In recent years there have been a number of initiatives and commitments to improving provision for children’s mental health.
In 2017 the Government published a Green Paper with plans to improve early prevention and a bigger focus on what can be done in schools.
There is now funding to train mental health leads in schools and the Government says it’s on track for 35% of schools to have Mental Health Support Teams by 2023.
These teams are supervised by NHS staff and provide a bridge into schools, focusing on mild to moderate mental health issues.
This initiative has been well received by schools, and early data suggests they are having a good impact.
But the Children’s Commissioner says she wants to see the rollout ‘rocket boosted’ and members of the Health and Social Care Select Committee, which is holding inquiry into services for children’s mental health, have pointed out that at this rate 65% of schools will still not have MHSTs by 2023.
Research funded by the National Institute for Health Research also found that ‘Some schools and colleges reported that the mental health support teams were not able to help some of their children and young people who were most in need of support.
This particularly related to children whose needs were greater than ‘mild to moderate’ (the group that the teams were designed to serve) but still not deemed serious enough to meet the referral criteria for specialist mental health services.
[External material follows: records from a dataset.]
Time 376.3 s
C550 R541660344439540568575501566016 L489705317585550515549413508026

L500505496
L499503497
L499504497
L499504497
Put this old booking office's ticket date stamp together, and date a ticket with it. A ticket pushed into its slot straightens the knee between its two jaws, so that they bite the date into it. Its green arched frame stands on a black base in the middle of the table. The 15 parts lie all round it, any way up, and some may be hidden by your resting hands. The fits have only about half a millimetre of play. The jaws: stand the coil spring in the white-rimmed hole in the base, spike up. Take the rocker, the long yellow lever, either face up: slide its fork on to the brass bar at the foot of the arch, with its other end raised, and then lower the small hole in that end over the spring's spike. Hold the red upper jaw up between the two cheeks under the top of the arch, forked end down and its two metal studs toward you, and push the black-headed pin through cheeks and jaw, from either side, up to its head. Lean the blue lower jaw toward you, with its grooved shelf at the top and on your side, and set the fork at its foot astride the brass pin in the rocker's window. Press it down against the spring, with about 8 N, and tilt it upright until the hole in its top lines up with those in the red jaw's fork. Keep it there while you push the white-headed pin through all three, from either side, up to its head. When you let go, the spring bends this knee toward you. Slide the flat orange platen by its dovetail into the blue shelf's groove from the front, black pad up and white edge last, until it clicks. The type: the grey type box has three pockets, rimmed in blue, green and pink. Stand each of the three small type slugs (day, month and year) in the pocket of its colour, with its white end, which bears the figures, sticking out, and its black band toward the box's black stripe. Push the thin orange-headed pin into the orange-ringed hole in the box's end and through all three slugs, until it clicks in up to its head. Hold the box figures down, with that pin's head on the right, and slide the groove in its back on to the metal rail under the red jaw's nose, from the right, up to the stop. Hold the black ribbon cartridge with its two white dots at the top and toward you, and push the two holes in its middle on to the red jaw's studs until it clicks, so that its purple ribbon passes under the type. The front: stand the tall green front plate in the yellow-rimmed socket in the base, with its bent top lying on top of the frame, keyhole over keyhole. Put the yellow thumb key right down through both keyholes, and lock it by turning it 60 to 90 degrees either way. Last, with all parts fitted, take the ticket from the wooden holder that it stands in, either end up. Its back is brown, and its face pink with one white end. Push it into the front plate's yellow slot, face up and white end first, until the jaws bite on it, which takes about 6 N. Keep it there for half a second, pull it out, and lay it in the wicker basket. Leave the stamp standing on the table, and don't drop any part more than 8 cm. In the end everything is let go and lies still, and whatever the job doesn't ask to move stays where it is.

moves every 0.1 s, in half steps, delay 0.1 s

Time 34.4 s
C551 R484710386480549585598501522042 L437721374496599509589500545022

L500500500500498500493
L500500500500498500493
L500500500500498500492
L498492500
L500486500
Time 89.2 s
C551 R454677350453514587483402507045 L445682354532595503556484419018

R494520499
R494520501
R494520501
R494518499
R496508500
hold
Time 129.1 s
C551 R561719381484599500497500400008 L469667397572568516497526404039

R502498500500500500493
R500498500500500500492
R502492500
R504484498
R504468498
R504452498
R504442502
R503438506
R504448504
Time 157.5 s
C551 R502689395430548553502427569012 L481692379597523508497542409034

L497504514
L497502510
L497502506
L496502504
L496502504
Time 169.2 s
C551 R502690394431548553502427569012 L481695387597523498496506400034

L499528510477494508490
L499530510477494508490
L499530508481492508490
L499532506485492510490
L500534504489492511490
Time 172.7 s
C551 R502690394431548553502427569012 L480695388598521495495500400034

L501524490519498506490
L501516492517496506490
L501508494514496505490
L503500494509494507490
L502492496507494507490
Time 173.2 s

Schools and colleges raised concerns about this group of children and young people falling between gaps in local provision.”
The NHS wants to be able to give specialist support to every child who needs it by 2028.
The people I’ve spoken to are sceptical this will happen unless the Government moves more quickly and is more ambitious.
It matters. To children, to their families, to their teachers, their doctors. And as former Health Secretary Jeremey Hunt said, it matters to us all.